Gold has always been a safe haven in times of turmoil and volatility, and it's certainly been playing that role in recent weeks. The price closed at $1,214.14 an ounce on Friday, rallying for a fifth consecutive day and after climbing $36.24, or 3.1%, in May and 10.9% year-to-date.

And the World Gold Council (WGC) -- set up by mining companies to stimulate and sustain demand for the metal -- believes demand will continue to rise.

US asset manager Invesco and the Singapore Mercantile Exchange (SMX) hope it does, following the launch of the Invesco Gold & Precious Metals Fund's initial public offering in Hong Kong last week and the SMX's May 21 announcement of its first gold futures contract.

The Invesco fund primarily invests in the equity and equity-related securities of companies engaged chiefly in exploring for, mining, processing or dealing and investing in gold and other precious metals, such as silver, platinum and palladium, as well as diamonds.

"We believe the scarcity of non-renewable resources means precious metals are worth investing in," says Desmond Ng, Invesco's chief operating officer and head of sales and marketing for Asia ex-Japan. "The supply-demand gap of precious metals is expected to widen in the coming years."

The WGC, for one, says in its Q1 gold investment digest last week that it expects demand to be strong this year.
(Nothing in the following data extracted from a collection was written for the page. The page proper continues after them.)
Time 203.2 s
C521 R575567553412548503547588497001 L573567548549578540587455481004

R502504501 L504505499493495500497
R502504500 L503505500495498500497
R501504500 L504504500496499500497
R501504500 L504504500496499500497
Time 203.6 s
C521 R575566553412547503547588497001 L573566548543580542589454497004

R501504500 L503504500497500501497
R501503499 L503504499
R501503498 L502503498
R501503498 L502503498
It cites factors including growing demand for jewellery in China and India, as well as an increase in European and US investment in the context of continued economic instability, sovereign risk and the threat of a 'double dip' recession.
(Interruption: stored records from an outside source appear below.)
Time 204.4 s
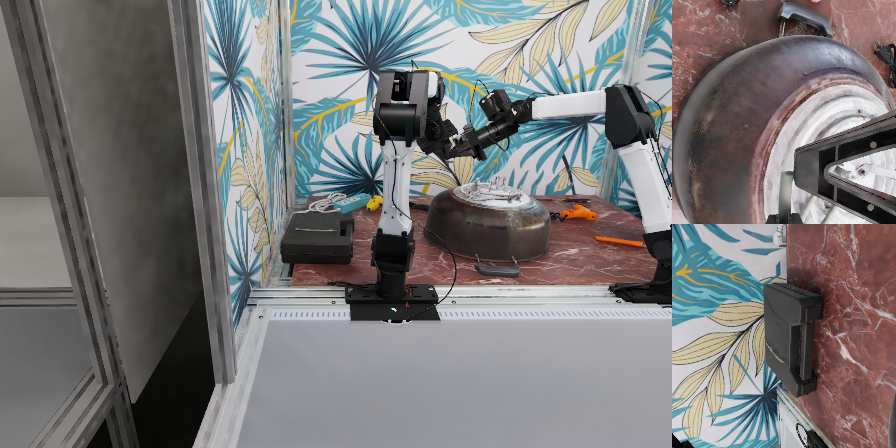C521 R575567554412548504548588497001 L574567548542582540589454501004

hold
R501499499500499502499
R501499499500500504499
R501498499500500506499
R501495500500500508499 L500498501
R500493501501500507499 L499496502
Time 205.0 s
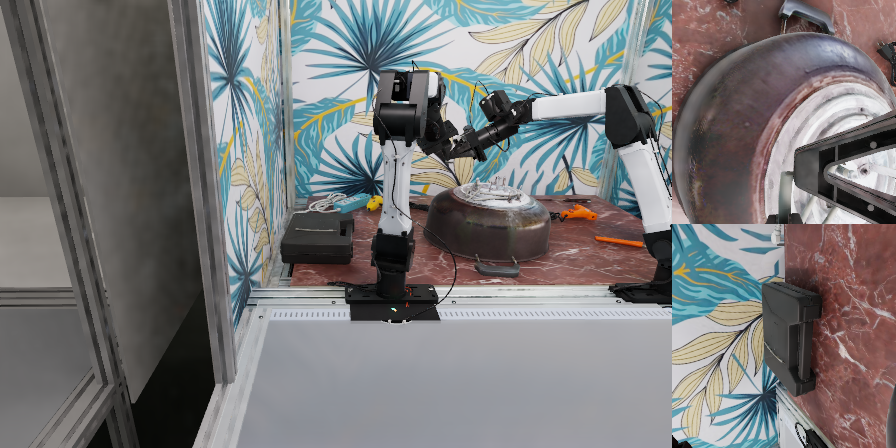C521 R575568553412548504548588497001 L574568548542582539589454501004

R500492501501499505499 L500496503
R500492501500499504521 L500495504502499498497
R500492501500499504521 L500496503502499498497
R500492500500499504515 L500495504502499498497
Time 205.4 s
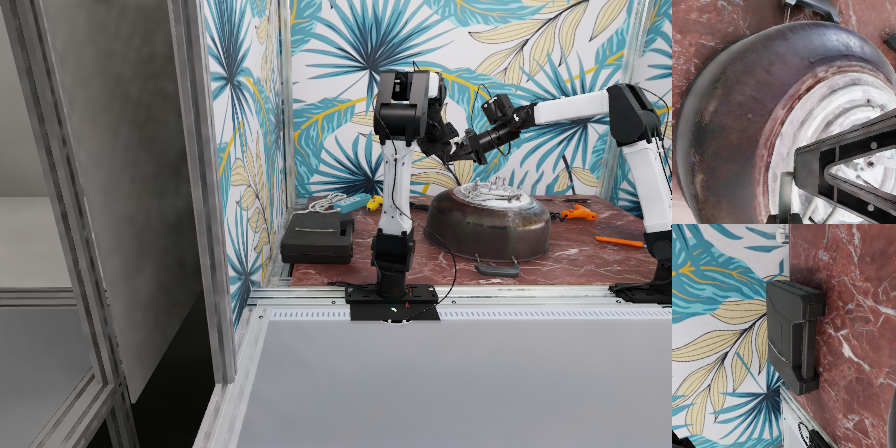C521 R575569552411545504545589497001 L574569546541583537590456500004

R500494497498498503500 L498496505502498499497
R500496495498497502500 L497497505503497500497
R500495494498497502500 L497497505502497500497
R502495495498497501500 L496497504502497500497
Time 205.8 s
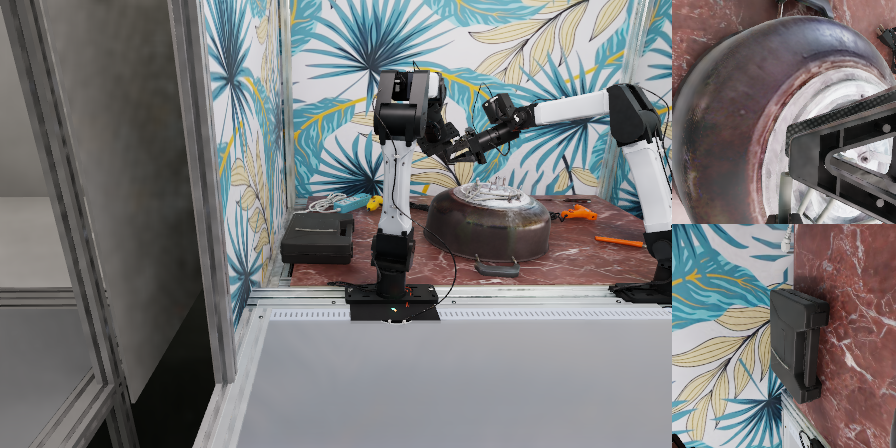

Moreover, central banks have become net buyers of gold since the 2008/2009 financial crisis, adds the Council, and many such institutions have started to increase gold holdings to diversify their foreign reserves away from the world's major currencies.

For example, over the past five years, China's demand for gold has increased at an average annual rate of 13%. The country has now surpassed Switzerland as the world's fifth largest sovereign holder of gold reserves, and Chinese consumption may double over the next decade, according to the WGC.
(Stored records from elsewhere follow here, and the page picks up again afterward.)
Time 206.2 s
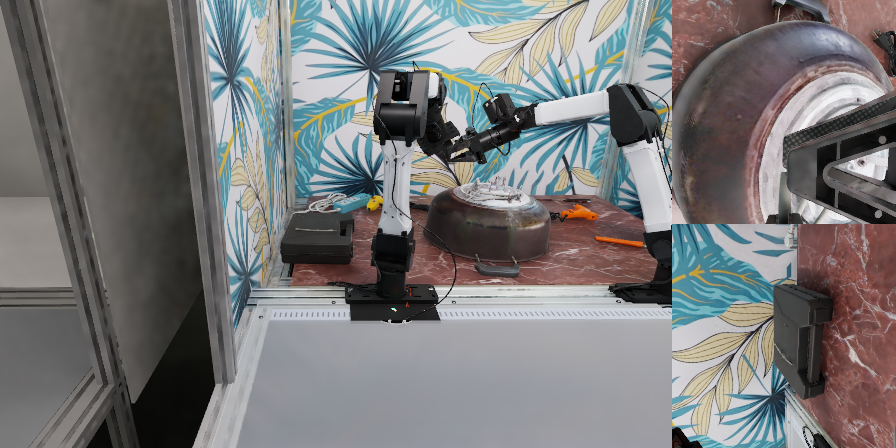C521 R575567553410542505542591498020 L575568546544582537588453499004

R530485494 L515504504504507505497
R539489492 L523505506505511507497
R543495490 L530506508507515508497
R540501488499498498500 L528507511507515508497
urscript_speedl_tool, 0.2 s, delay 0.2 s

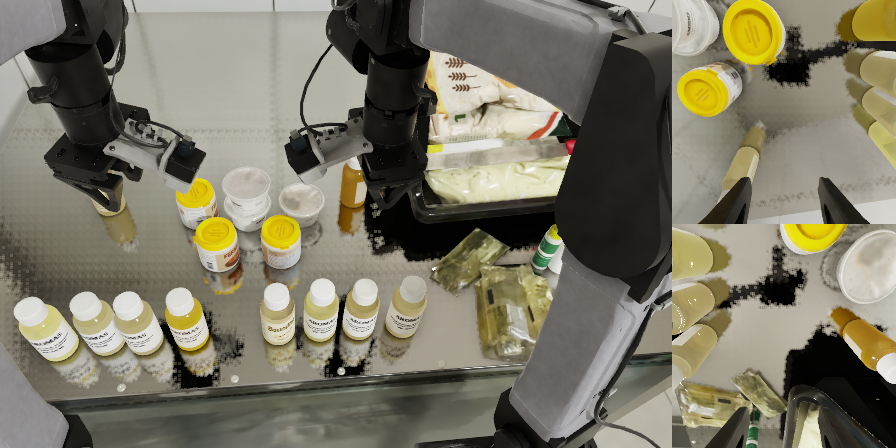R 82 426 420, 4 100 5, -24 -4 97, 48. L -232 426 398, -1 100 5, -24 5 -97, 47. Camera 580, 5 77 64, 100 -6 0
Andrew Lees, lead portfolio manager of the new Invesco fund, says: "Gold provides protection against expected weakness in fiat currencies. As a result, factors such as anticipated inflation, deteriorating GDP, and government indebtedness -- which all tend to negatively impact a currency -- have the opposite effect on gold."

The fund can invest in companies involved in exploring, developing or directly investing in gold and other precious metals; and in diversified metals and mining funds, including up to 10% of its net assets in exchange-traded funds and exchange-traded commodities.

The IPO period is between May 24 and June 18, and the product will launch on June 21. The IPO price is $10 per share, and the minimum investment is $1,500.

Meanwhile, SMX, a commodity derivatives exchange that is slated to go live in August, says its gold futures contract will be the first product to be launched both in pilot testing and subsequently when the platform starts trading. The contract will be physically delivered and provide a convenient investment and hedging vehicle, says the exchange.

"The launch of the gold futures contract is an important milestone for both SMX and Singapore as it will be physically delivered in the island republic," says Thomas McMahon, chief executive of SMX. "Singapore is the major crossroad for gold-producing regions of South Africa, Australia and South America.

"Against the backdrop of a global flight to investment safety and the trend of a migration of Asian capital and investment back to Asia, the ability to price, make or take delivery of physical gold in Singapore is a compelling proposition," he adds.

The futures contract will be traded every working day from 09:00 to 22:00 hours Singapore time, in units of 32 ounces per unit, for the months of February, April, June, August, October and December.

SMX will also offer contracts for trading other precious metals, as well as base metals, energy, agriculture commodities, commodity indices, currencies and other financial instruments.